Os Irmãos Guimarães são os responsáveis pela direção desse “Processo de Revelação”. Criado em Brasília, o coletivo trafega, há mais de 20 anos, entre o teatro e as artes visuais e, continuamente, reafirma a preponderância da experiência sobre a representação. No lugar do teatro stricto sensu podem entrar outras formas de criação. Seja por meio de uma performance ou de uma instalação, o essencial é instar o público a descobrir novas possibilidades de olhar e de se relacionar com um objeto artístico.

Para concretizar tal ambição, Adriano e Fernando Guimarães já se detiveram sobre autores consagrados da literatura dramática – especialmente sobre Samuel Beckett, que tanto material lhes rendeu para montagens e investigações. Agora, voltam a Shakespeare. E o verbo voltar, neste caso, não foi utilizado para fazer referência a criações anteriores dos diretores, mas a uma imagem do bardo que a atual encenação reafirma. Como se o teatro shakespeariano se impusesse como um destino inescapável. Pode-se passar a vida a flanar por aí. Dedicar-se a investigar muitas coisas, a montar muitos autores. Mas o grande dramaturgo britânico paira sobre todos. E a hora do acerto de contas terminará por chegar.

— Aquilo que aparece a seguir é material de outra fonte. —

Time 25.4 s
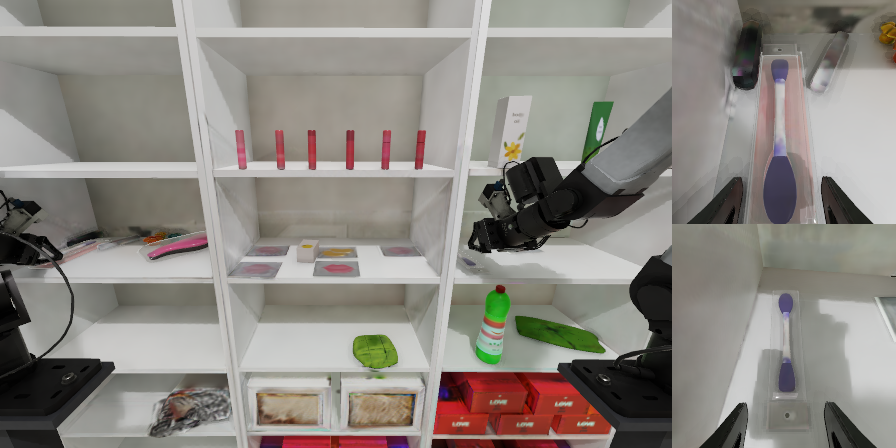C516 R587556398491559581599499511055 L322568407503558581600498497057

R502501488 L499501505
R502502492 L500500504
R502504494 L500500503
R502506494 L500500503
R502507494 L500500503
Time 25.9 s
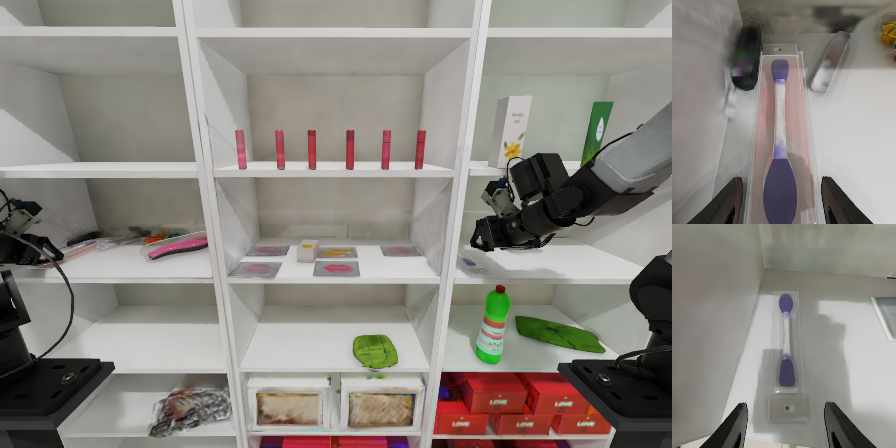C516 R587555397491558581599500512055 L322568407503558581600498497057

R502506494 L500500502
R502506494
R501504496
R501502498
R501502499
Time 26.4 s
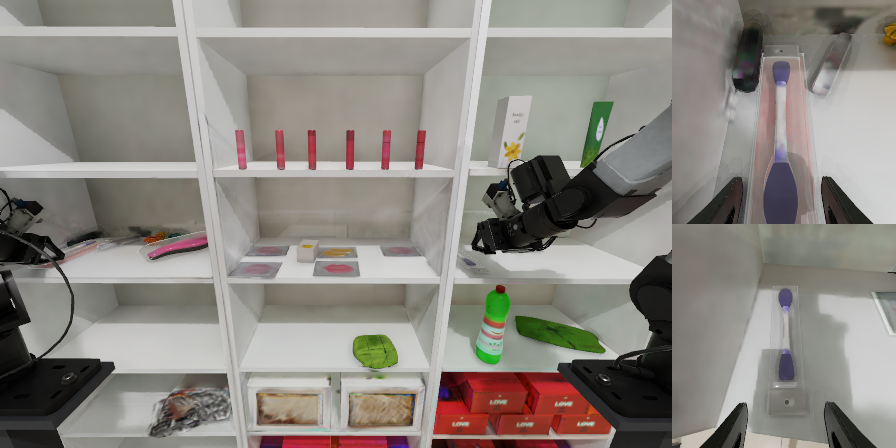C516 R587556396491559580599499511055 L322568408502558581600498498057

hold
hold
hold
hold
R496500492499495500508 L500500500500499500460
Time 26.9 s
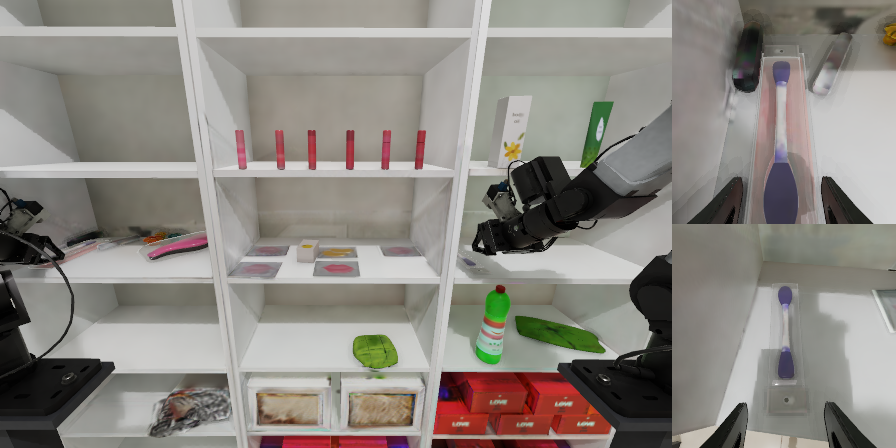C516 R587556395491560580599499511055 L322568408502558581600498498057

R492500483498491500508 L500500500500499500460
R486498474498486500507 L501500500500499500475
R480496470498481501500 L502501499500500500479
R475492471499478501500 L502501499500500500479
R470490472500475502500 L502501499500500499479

No encontro entre esses criadores e a saga do príncipe da Dinamarca não se dá propriamente a montagem de uma peça. Espectadores irão presenciar e participar de certo ritual de dissecação. E o que devem encontrar não será propriamente a grande revelação sobre o título tão celebrado, a leitura definitiva. Mas uma sincera aproximação entre artista e personagem, entre autor e ator, entre tempos que podem coexistir ainda que separados por mais de 400 anos. Sinceridade soa como termo fora do lugar quando se está a falar de teatro. Nesse pacto de mentiras que se dá entre palco e platéia, contudo, há espaço para muitos arranjos. Naqueles mais felizes, cabe, inclusive, a verdade.

No lugar de uma encenação de Hamlet, acompanha-se a uma desconstrução, uma apresentação de questões e aspectos contidos no texto. Existe um quê de leitura comentada. Em diversas passagens, Emanuel Aragão discorre sobre as intenções e arranjos que cercam determinadas cenas e diálogos. Convida os espectadores a reagir e a participar da discussão. Há certa semelhança com o que seria a revelação de um processo de criação e ensaio. Aquele trabalho – geralmente ocultado após a obtenção da obra final  –  de se tentar compreender cada intenção, cada movimento, de encontrar a melhor tradução. Mas não é bem isso o que está em cena.  Não é só isso.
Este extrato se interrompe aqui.